Published: Tuesday 29 January 2019
Wiltshire Close Residents' Association is going places. Re-started in 2016 thanks to the vision of its chair Nina Lincoln, it's accomplished a lot in a short time.
Chief amongst the association's many achievements is regaining the use of the community centre on the estate with the help of The Chelsea Champions and buying an attractive and prominent new noticeboard on which to publicise all their activities.
Nina has a team of four on her committee: Beth Fisher, Jean Mercer, Margaret Poulden and Simon McAndrew; they've all known each other for many years. Nina first came to live on the estate in 1980 and is Chelsea born and bred. The residents' association (RA) has become known and admired for putting on a whole series of attractive events and activities, from exercise classes and health fairs to coffee mornings, community days and day trips. Their latest achievement was in September, when a coffee morning for Macmillan Cancer Relief - part of the World's Biggest Coffee Morning fundraising push by the charity - raised £200.
Nina says: "We're encouraging estate residents to join the association and let us know what they want for their estate. This is a way of identifying those who haven't previously engaged with the RA. Our new noticeboard is key to this, but we've also sent newsletters, fliers and posters to every home on the estate, as well as visited the elderly and isolated. If we make a difference to just one neighbour, then that's what matters.
"We've already secured £100 from the Community Gardening Team for our new gardening club, £840 from the Council's City Living, Local Life fund for a new noticeboard, £300 for community outings and £200 for community lunches", she adds.
Critical to their success has been their close working relationship with the Chelsea Champions Community Project, which is a bi-borough (Kensington and Chelsea Council and Westminster City Council) Public Health Department funded project started at the end of 2017.
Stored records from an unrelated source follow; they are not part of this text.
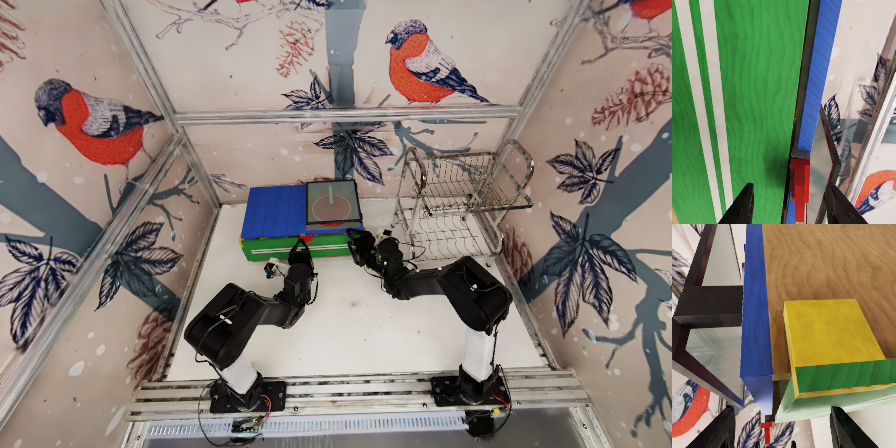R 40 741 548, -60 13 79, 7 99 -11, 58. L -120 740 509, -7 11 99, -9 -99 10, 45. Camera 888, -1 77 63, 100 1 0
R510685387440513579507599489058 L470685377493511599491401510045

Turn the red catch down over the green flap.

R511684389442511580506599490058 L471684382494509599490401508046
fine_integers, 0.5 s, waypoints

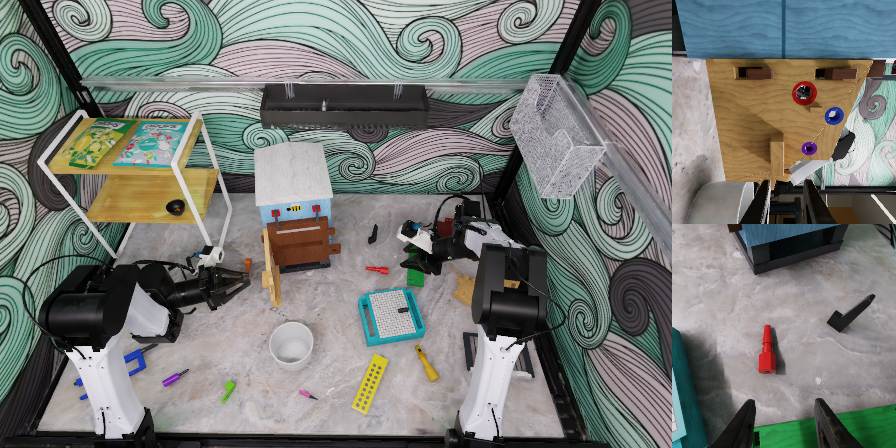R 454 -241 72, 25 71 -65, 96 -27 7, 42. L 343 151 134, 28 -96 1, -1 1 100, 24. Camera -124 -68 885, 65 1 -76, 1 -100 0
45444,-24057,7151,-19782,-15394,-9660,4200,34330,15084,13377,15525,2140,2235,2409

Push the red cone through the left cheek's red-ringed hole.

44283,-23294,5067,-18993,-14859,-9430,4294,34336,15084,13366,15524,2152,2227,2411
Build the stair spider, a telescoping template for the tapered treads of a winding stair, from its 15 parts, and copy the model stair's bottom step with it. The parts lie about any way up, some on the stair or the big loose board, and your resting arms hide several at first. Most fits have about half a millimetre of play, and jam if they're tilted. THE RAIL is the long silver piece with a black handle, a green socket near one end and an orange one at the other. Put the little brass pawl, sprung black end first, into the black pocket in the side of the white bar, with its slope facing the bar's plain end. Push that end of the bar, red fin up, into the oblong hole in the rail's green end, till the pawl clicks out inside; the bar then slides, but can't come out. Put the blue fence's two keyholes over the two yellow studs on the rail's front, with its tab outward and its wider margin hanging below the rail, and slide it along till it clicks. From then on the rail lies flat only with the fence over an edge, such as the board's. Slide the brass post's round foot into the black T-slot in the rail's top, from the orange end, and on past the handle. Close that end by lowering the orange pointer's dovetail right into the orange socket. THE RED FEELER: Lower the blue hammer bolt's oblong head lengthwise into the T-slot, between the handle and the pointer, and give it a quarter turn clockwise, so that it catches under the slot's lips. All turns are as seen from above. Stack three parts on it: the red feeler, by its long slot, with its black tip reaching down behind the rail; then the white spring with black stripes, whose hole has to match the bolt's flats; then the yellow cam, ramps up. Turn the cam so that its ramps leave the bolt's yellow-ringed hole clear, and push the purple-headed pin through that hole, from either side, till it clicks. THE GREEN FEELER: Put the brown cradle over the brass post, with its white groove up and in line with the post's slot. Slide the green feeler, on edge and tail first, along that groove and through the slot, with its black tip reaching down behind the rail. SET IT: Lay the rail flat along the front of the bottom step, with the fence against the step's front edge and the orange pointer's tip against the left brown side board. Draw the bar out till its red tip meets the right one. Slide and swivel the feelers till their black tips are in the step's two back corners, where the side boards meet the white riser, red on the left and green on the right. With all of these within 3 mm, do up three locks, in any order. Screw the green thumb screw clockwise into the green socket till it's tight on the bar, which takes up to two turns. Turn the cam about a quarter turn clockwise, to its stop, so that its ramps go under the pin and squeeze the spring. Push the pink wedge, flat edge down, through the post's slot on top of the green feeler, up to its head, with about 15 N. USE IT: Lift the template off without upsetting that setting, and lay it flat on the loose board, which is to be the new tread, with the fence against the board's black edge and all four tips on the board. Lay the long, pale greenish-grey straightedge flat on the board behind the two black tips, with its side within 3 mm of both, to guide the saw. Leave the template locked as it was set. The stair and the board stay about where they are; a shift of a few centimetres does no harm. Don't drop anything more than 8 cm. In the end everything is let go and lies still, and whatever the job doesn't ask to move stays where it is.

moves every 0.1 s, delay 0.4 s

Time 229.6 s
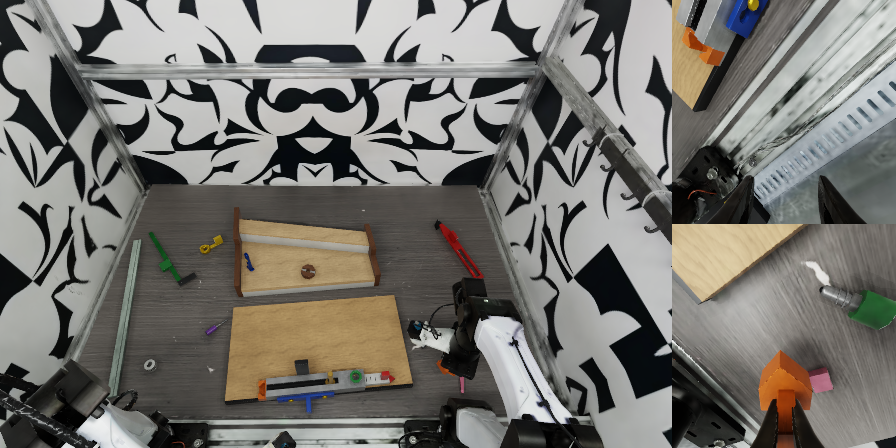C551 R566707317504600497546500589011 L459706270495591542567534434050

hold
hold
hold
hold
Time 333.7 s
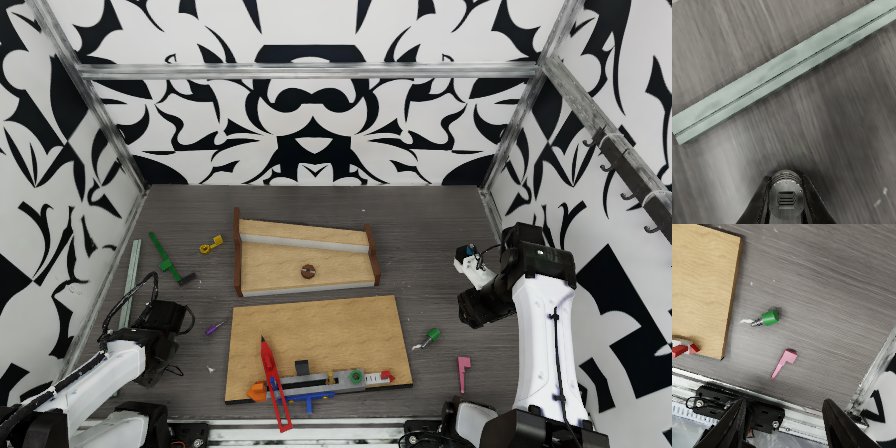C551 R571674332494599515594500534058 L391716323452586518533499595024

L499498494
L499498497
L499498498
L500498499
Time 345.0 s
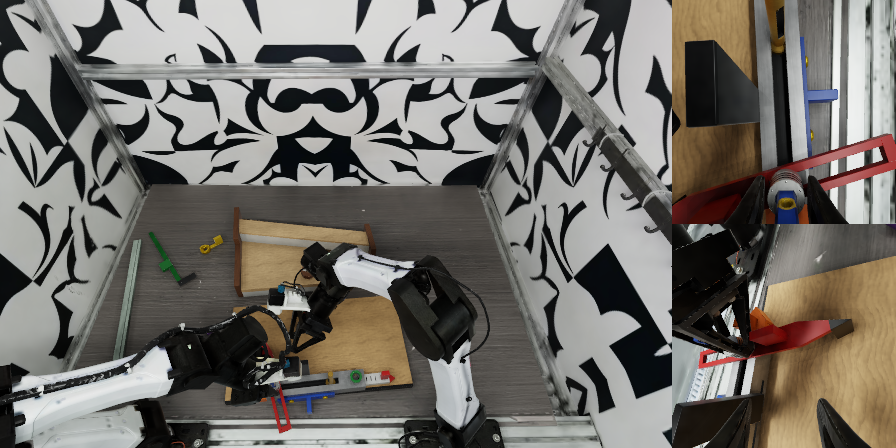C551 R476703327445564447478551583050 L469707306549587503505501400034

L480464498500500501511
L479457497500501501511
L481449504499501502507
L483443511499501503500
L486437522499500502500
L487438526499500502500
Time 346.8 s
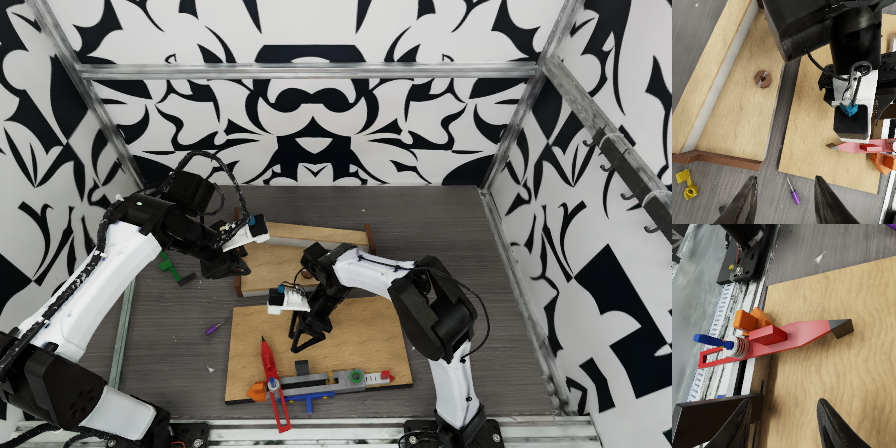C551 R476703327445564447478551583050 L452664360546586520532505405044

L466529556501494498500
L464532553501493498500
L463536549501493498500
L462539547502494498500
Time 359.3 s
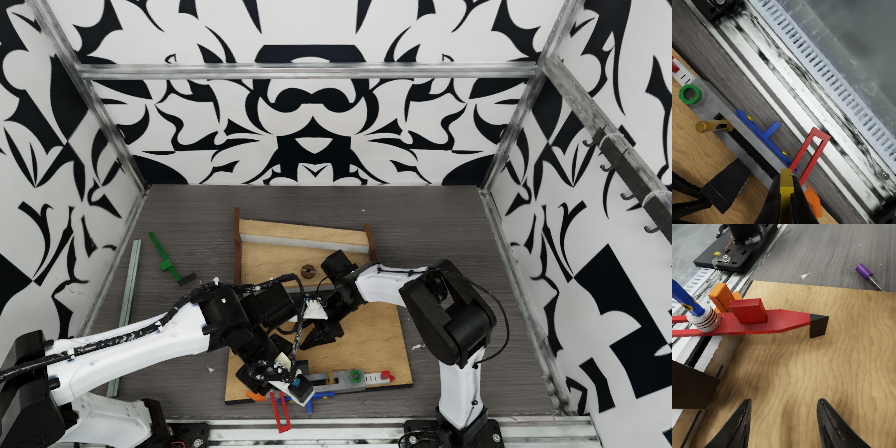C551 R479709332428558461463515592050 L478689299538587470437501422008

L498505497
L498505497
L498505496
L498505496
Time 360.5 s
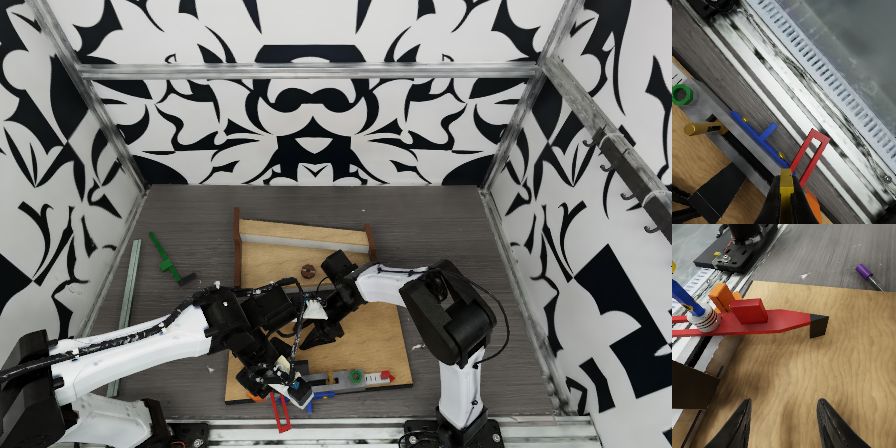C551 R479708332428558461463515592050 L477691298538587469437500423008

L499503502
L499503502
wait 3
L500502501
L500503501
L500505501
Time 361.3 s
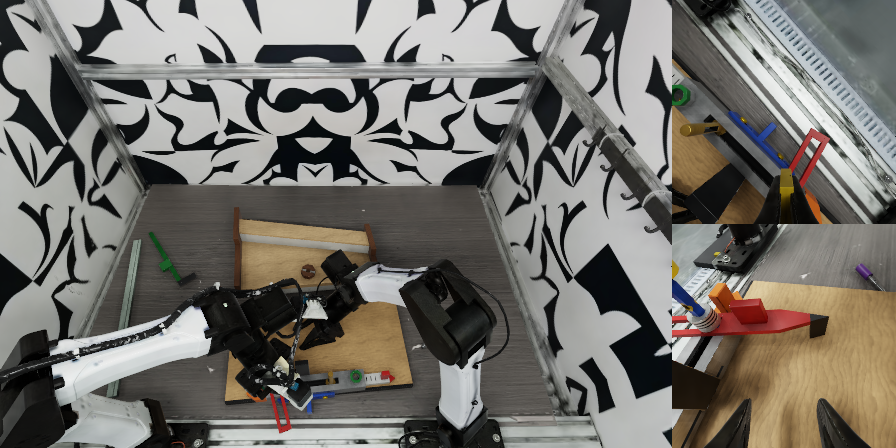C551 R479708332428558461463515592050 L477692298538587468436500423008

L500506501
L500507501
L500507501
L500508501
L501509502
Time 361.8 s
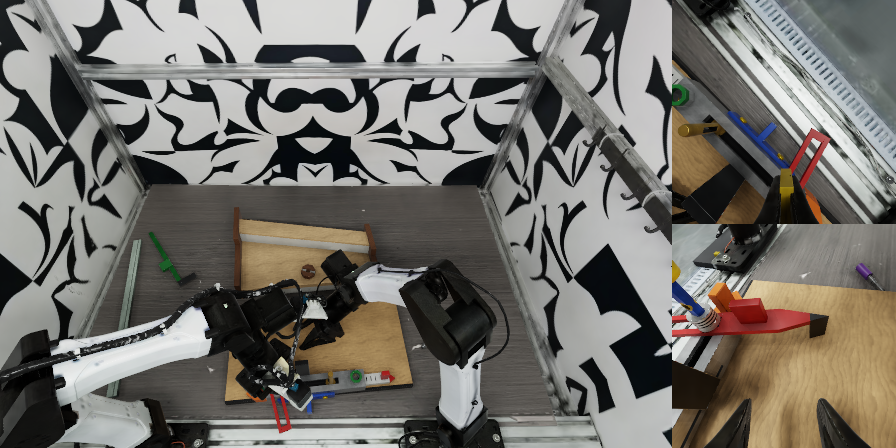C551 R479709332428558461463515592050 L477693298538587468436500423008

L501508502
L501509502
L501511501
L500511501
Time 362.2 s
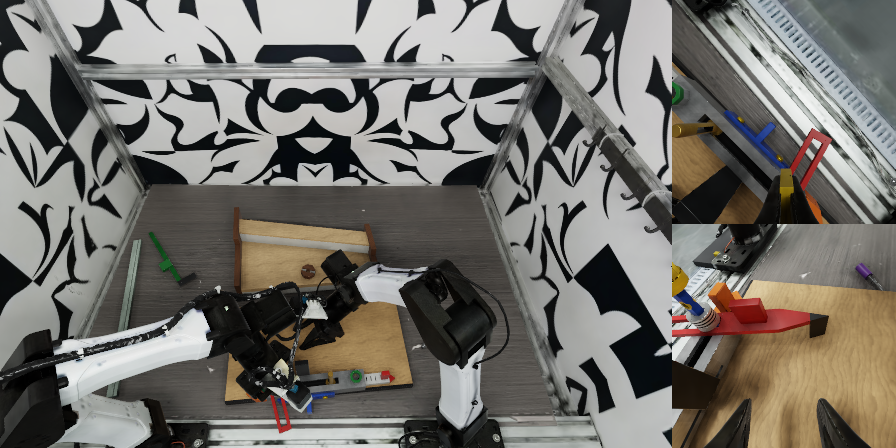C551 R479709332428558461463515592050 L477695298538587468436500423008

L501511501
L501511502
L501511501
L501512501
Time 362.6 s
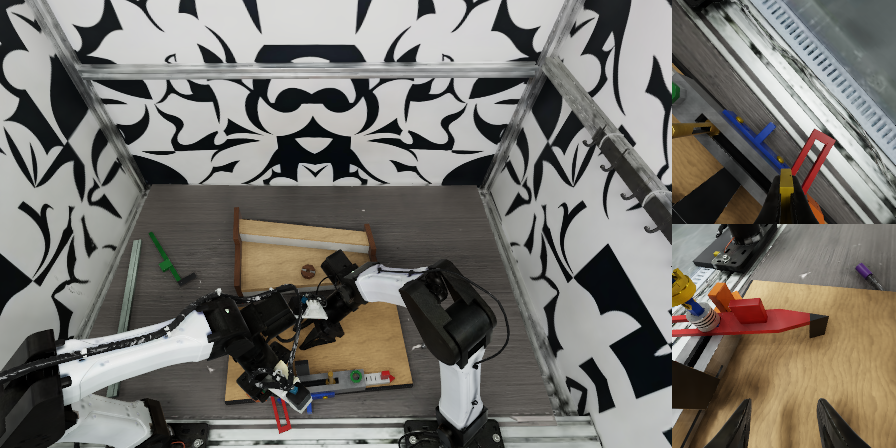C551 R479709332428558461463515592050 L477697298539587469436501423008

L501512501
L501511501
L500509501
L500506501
Community Champions Development Officer Linda Thomas explains: "I first met Nina when I did a walkabout on the estate to introduce myself. The RA was already in existence with Nina as the Chair, but it had nowhere to meet without access to its centre, which was let out. I vowed then that I would help them get proper access to this community space before the end of my pilot project. They were sceptical, but we succeeded and the Macmillan Coffee Morning is the latest of many activities and events the RA has held."